Village in Somerset, England

Timsbury is a village and civil parish in England, in the Bath and North East Somerset unitary authority of the county of Somerset. It lies 8 mi south-west of Bath, close to the Cam Brook river. The parish, which includes the hamlets of Radford and Wall Mead, and part of Meadgate hamlet, had a population of 2,624 in 2011.

==History==

The village has been known as Timfborough, Tymmersbarue, Timsbarrow (meaning Timbered grove), Timsbyre (wooded hillside) and Temsbury throughout its long history.

Timsbury has been a settlement since the Bronze Age.

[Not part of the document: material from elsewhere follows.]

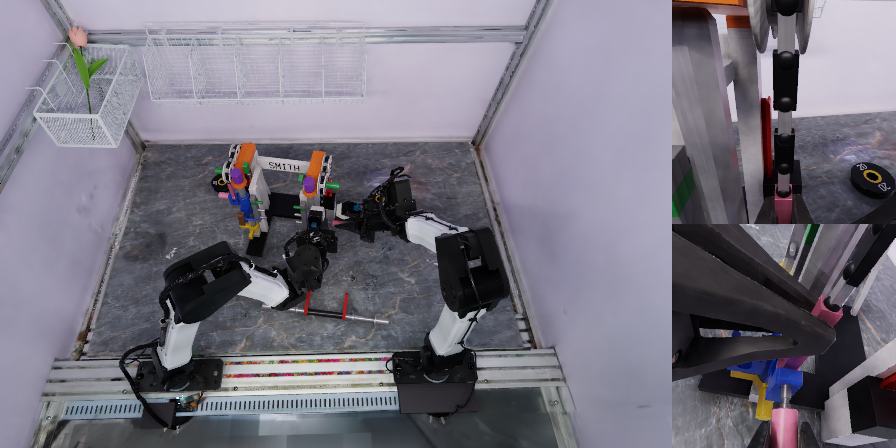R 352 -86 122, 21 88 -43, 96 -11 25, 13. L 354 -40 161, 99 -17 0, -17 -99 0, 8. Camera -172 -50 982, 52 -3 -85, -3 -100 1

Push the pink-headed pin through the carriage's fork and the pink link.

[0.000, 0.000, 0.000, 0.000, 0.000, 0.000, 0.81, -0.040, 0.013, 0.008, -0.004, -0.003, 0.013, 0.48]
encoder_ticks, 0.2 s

Among the earliest written records is entry in the Norman Domesday Book of 1086:
"Williams holds Timsbury from the Bishop of Coutance. Ape held it before 1066. It paid tax for 3 hides, land for 3 ploughs, in lordship, 1 plough, 2 slaves, one and one half hides, 2 villagers and 1 smallholder with 1 plough and one and one half hides, 2 parts of a mill which pays two shillings, meadow 26 acres. Pasture as well, 1 cob, 9 cattle, 14 pigs and 60 sheep, the value was 26 shillings, now 50 shillings."
The entry then goes on to describe the mill at Radford, to the south of the village.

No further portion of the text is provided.